Photo courtesy of the campaign
U.S. Rep. Keith Rothfus (R-Sewickley) has been a strong supporter of Congressional Republicans’ efforts to pass their tax-cut bill. He voted in favor of the U.S. House version of the bill and has offered full-throated support for the House-Senate version introduced on Dec. 15.
“This tax reform legislation puts more money in the pockets of hardworking Pennsylvanians, creates more jobs in our state, and lessens the power of Washington,” said Rothfus in a November statement.
But non-partisan analysis of the bill shows most of tax-cut bill
benefits will go to the wealthy, and any benefits for working-class Americans will be limited. While income tax cuts will be doled out to all Americans initially, those cuts will expire in 2025. The corporate tax rate, however, will be cut from 35 percent to 21 percent and will be permanent.
Sewickley lawyer and Democratic U.S. Rep. candidate Beth Tarasi
is running for Rothfus’ seat and is calling for Rothfus
to tell his constituents how he would personally benefit from the GOP tax bill, considering his large net worth.
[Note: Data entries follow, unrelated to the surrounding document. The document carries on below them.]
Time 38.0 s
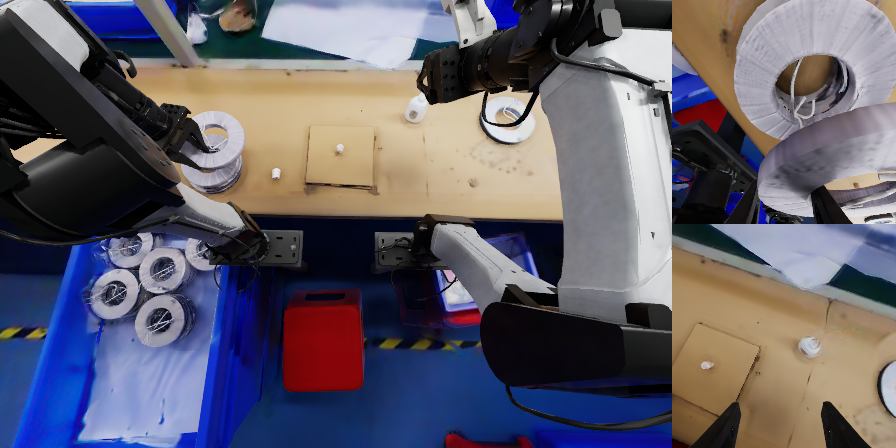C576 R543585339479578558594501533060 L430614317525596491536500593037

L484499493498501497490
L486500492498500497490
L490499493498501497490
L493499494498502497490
Rothfus, with a net worth
of more than $6 million, has the second highest net worth of any representative in Pennsylvania.
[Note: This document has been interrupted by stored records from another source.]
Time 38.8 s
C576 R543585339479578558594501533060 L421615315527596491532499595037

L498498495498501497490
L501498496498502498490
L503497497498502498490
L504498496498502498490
"From his own financial disclosure forms, we know Keith Rothfus owns between $5.5 million and $14 million in stocks, and makes a six figure income just from stock dividends every year,” wrote Tarasi in a press release. “Before he votes to give himself a bigger tax break, Congressman Rothfus needs to come clean: how much does this tax bill benefit him?"
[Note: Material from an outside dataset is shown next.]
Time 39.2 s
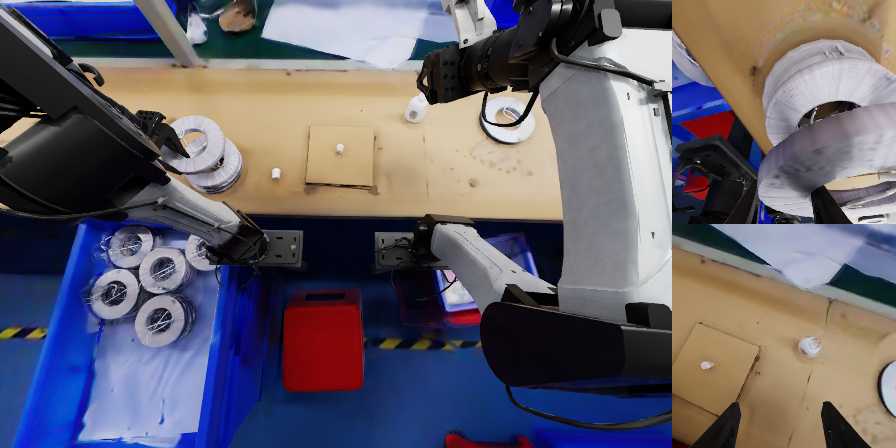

While the 12th Congressional District median income is growing, the median household income is still solidly middle-class at about $60,000 a year. According to non-partisan Urban-Brookings Tax Policy Center, households making $60,000 a year will have their after-tax income inch up about 1.5 percent after 2018. However, that benefit will shrink to a 1.2 percent increase by 2025, and then become negligible in 2027. And news site Vox
reports that about 70 percent of people in the middle-fifth of income earners ($54,700 to $93,200 a year) could actually have their taxes go up by $150 a year after 2027.
But, those in the richest 5 percent of income earners (those making more than $308,000 a year) will see their after-tax income increase by about 3 percent initially and by about 1 percent in the long term. Considering the earnings of the richest 5 percent of the country, these benefits can total in the millions of dollars.
For this reason Tarasi
calls the tax bill “a giveaway to the biggest corporations and the wealthiest people in the country.” And, there is also reason to believe Rothfus could benefit greatly from the proposed tax bill.
As Rothfus’ financial disclosures
show, he earns hundreds and thousands of dollars each year from dividends from more than 40 stock-market assets. David Zervos, chief market strategist for Jefferies LLC said in a Dec. 16 Fortune
article, that savings from corporate tax cuts will go to shareholders via dividends and stock buybacks, customers in the form of lower prices on products, or to raising employee wages. But Fortune
notes that “many predict that the bulk of the gains will go to shareholders.”
A request for comment to Rothfus’ office went unanswered.